Марио пришел звать Константино Гарацци на конфирмацию Памелы, но тот покачал головой.

– Спасибо, Гарофани… очень ценю твое приглашение, но… это невозможно.

– Почему?

– Потому что собственная шкура для меня дороже дружбы с тобой.

– А?

– Не сердись на меня, Марио… Я и так уже под подозрением у Синьори… Они не любят ни дураков, ни неудачников, ни тем более предателей. Я для них теперь конченый человек. Ради прошлых заслуг меня, может, и оставят в покое… Но на большее нечего и надеяться. Покой, Марио! Что еще нужно в моем возрасте? А увидев меня с тобой… в твоем доме, они могут вообразить, будто мы сообщники… и я никогда не уеду на Сицилию. Понимаешь?

– Да, это нетрудно понять.

– Обиделся?

– Нет… К тому же это ведь ничего не изменило бы, правда?

– Да.

Они застыли, глядя друг на друга и не зная, что еще сказать. Оба ощущали над собой столь могущественные силы, что не видели ни возможности сопротивляться, ни надежды на спасение… Можно было только смириться с судьбой… В конце концов, кто они такие? Двое простых неаполитанских бедолаг, всегда живущих сегодняшним днем и никогда не знавших, будут ли сыты завтра. Оба мечтали лишь о спокойной старости. И эта мечта теплилась на протяжении всей нищенской жизни. Марио не мог сердиться на сапожника, что тот не желает расставаться с нею.

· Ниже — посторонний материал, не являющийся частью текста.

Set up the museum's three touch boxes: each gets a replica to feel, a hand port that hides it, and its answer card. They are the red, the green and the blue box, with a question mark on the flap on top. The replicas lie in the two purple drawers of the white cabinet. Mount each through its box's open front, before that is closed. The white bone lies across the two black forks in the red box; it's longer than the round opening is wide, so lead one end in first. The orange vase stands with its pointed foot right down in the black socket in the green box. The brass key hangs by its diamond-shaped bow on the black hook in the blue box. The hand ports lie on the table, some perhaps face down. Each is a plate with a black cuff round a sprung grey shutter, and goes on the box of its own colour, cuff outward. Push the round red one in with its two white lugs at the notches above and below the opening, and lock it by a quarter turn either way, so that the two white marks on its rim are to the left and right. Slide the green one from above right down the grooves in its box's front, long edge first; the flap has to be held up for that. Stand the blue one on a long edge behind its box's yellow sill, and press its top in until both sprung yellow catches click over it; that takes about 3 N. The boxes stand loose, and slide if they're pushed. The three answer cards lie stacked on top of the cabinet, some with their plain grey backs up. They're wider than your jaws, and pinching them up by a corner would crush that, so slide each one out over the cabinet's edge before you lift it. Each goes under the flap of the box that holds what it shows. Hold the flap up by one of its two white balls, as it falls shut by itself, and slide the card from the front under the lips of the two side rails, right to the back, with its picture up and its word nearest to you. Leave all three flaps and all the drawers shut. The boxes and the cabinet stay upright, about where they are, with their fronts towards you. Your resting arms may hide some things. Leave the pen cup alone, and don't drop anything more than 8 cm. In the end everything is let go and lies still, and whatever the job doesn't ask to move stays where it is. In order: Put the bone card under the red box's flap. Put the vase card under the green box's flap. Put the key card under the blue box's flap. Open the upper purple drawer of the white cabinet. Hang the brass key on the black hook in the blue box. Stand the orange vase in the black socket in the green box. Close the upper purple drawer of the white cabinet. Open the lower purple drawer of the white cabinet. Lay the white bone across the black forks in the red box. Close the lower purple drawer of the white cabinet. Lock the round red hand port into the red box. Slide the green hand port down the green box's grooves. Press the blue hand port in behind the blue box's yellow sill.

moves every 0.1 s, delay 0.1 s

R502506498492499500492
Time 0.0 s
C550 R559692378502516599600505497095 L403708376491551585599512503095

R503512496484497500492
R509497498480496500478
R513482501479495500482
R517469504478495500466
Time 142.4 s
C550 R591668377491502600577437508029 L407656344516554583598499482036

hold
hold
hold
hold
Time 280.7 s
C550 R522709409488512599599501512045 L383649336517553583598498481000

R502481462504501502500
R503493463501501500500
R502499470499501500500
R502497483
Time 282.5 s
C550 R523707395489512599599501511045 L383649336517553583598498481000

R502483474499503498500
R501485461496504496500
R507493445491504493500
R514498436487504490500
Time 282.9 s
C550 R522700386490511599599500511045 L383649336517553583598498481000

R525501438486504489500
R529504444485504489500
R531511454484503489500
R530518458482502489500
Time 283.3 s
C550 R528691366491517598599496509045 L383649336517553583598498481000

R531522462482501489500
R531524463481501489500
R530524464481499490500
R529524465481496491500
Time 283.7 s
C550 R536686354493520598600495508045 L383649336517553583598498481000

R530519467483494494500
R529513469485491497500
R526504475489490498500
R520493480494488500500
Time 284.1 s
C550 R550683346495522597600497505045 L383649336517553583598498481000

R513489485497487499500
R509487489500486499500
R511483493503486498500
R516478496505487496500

– Ладно, – Гарофани тяжело вздохнул. – Мы все, конечно, огорчимся, не увидев завтра ни тебя, ни твоей жены, Константино. Но ничего не поделаешь, тут не наша воля… Придется склонить голову. Иного не дано.

– Верно.

– Передай Синьори, что я благодарю их за спасение сына из тюрьмы.

– Они не любят, когда в их дела лезут посторонние…

Немного поколебавшись, Марио добавил:

– И однако, эти двое…

– Да, де Донатис и Монтани… Наверняка это они прикончили Рокко… Вы правильно сделали, что избавились от них, но лучше б сначала расспросили…

– Но это не мы их убили! – возмутился Марио.

– Синьори убеждены в обратном… Комнаты обыскали… и нашли несколько брильянтов.

– Вот видишь?

– Всего несколько камней, Марио! А где остальные? Большая часть?

– Если б я хоть догадывался, где их искать…

– Отсрочка, которую предоставили тебе Синьори, истекает завтра. Ради конфирмации я попрошу еще сорок восемь часов… но потом…

– Что потом?

– Потом они нанесут удар, Марио, и твой сын Альдо…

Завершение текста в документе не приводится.